In the last month, I’ve been published, twice. Which is nice.
The first paper is result of the work I’d been doing for six months: a system and set of algorithms to further the state of the art, and novel research around them. A further month was spent conducting rigorous evaluation of this system, and writing a paper to present this work back to the scientific community, once patents had been filed. The result of this was that our work has been accepted for publication, as a full paper, at CIKM 2011, where only 15% of 917 submissions made it this year.
Contrast this with one wild night spent running around the New York Public Library, which has resulted in a book already being published. I’m now one of the hundred-some authors of One Hundred Ways to Make History, a beautiful hand-bound volume (below) which is now available for public consumption.

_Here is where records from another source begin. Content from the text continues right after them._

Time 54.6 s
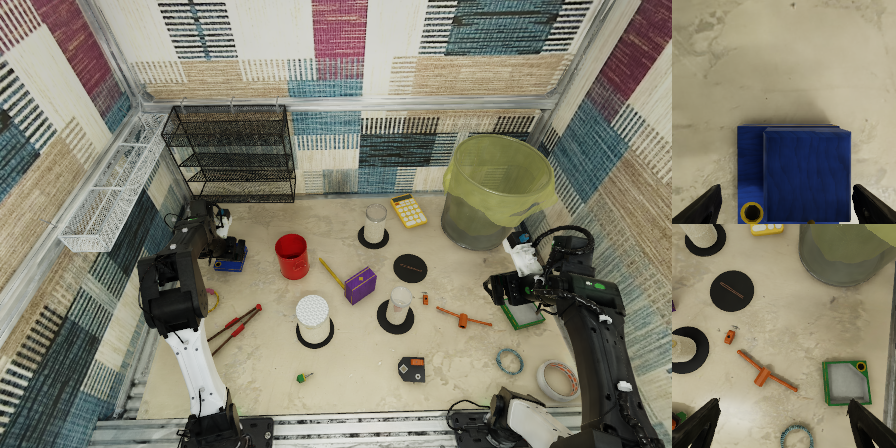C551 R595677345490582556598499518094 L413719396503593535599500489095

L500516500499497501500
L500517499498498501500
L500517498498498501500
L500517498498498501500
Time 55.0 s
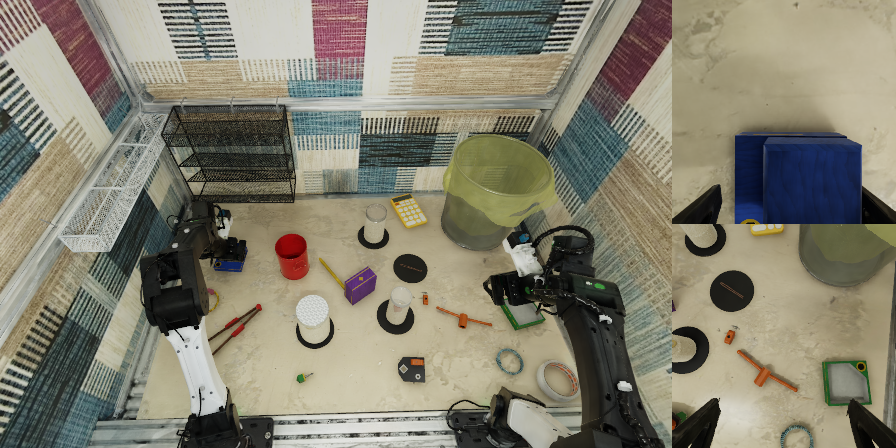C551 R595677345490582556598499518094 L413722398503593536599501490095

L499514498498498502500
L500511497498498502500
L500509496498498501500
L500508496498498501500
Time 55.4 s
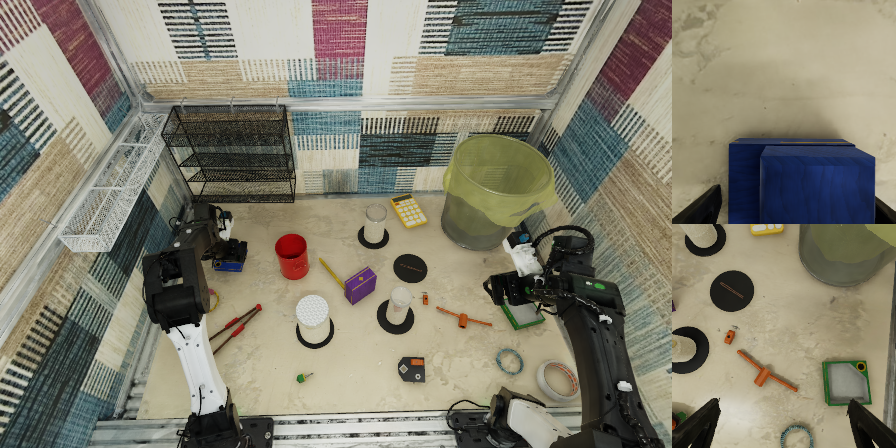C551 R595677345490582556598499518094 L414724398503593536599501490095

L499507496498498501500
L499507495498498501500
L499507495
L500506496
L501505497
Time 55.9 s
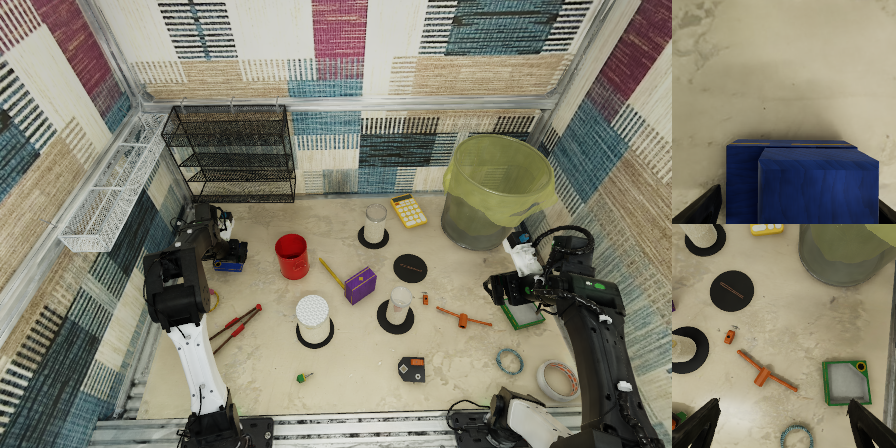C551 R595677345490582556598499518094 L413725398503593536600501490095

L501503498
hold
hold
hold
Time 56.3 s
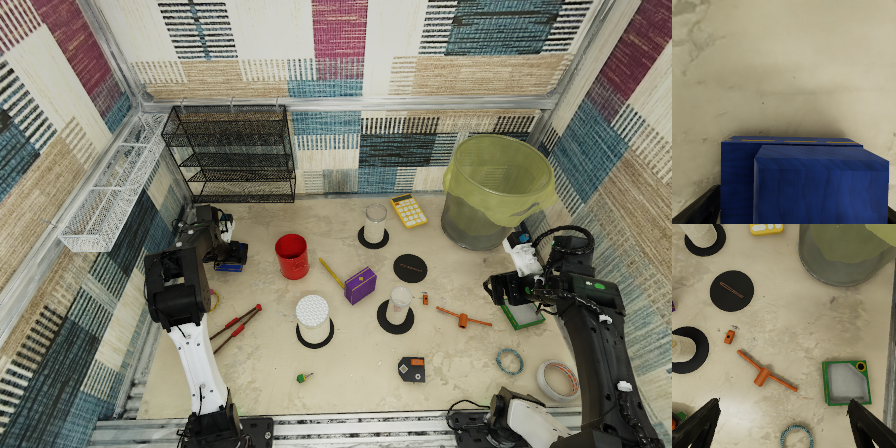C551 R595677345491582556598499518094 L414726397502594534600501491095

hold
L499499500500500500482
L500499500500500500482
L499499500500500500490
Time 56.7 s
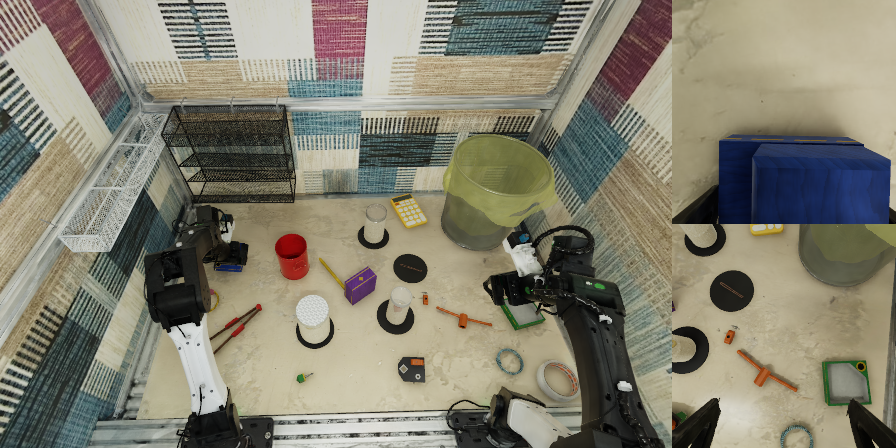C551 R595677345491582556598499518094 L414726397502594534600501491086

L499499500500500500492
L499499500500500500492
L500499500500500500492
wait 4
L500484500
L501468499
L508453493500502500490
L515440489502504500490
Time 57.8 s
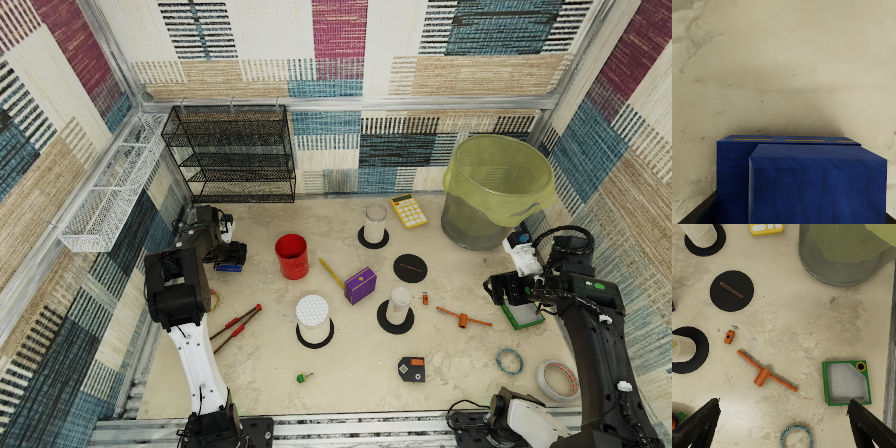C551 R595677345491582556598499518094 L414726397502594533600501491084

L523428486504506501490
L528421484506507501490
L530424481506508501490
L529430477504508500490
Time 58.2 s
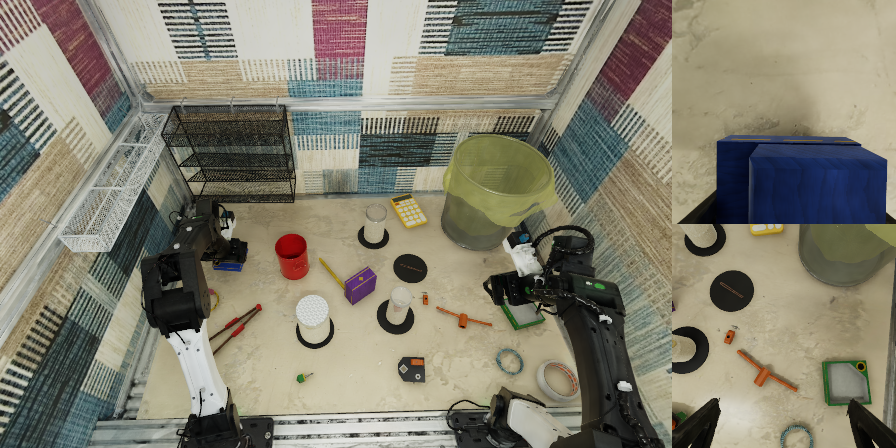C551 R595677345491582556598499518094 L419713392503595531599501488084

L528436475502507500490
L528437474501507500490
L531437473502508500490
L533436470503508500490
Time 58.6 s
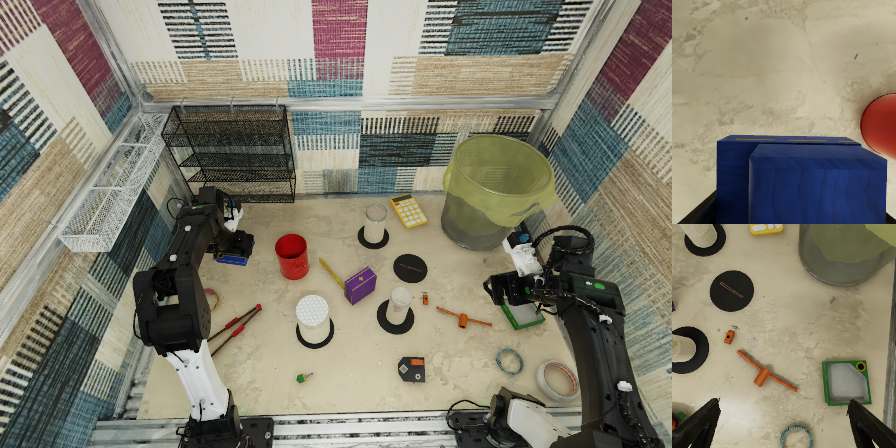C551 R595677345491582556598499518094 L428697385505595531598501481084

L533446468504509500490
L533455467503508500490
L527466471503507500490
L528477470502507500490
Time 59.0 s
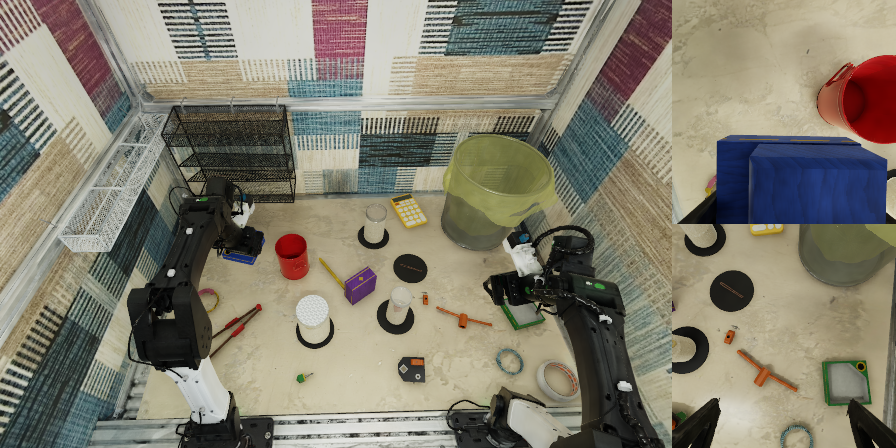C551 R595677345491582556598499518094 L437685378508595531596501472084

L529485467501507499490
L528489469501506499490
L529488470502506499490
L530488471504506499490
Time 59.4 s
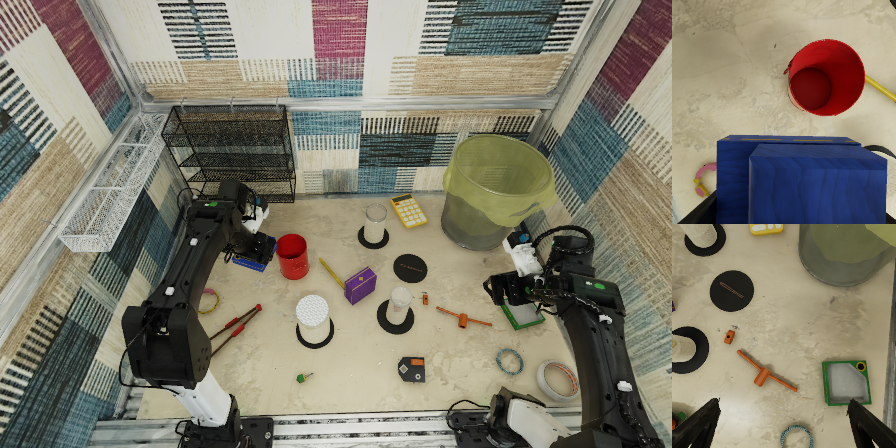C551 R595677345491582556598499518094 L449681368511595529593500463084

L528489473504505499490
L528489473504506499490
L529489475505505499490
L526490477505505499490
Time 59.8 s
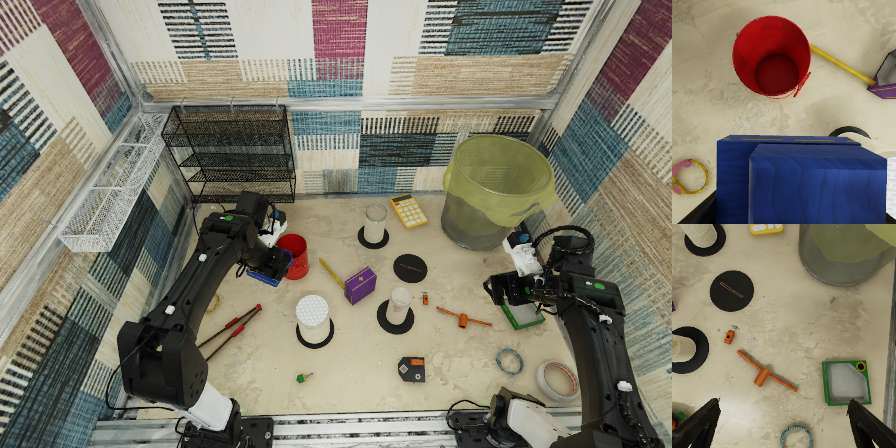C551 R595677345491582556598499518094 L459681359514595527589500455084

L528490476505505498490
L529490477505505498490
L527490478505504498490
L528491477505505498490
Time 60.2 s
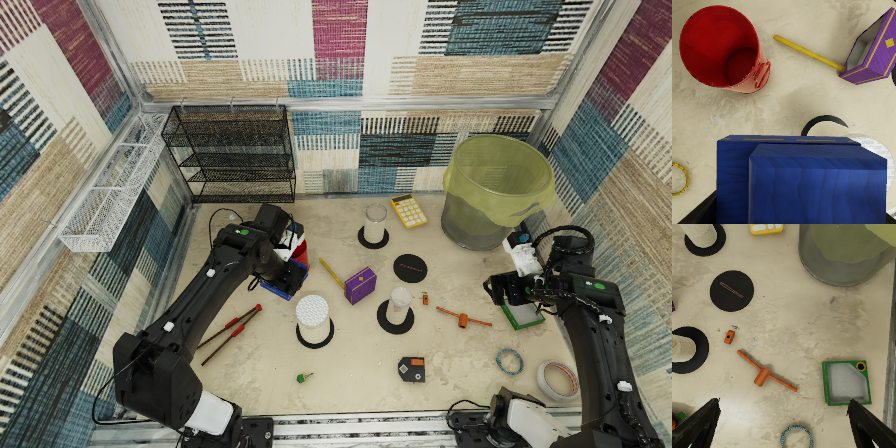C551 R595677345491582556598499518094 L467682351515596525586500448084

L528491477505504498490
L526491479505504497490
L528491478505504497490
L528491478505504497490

This book isn’t just hidden away in some academic conference and being presented in a rainy Glasgow auditorium. This resides, and will continue to reside “For as long as the New York Public Library stands” in the Rare Books Collection within the library, alongside such greats as Thomas Jefferson’s draft of the (unilateral) Declaration of Independence and the first Gutenberg Bible.
The paper, on the other hand, will be handed out to any conference attendees that want it, and from there made available as a pdf to academics and students willing to pay a small fee. The academics will recommend the PhD students read it, and they will in turn diligently print it out, add it to the pile of documents that’s burying their original thesis proposal, and get back to playing Minecraft.
So, you can see, I’m starting to wonder if the day-job is really worth the effort. Maybe I should just talk about doing things instead of actually doing them. The results look a lot nicer and involve far less effort.
Anyone know of any jobs opening up in marketing?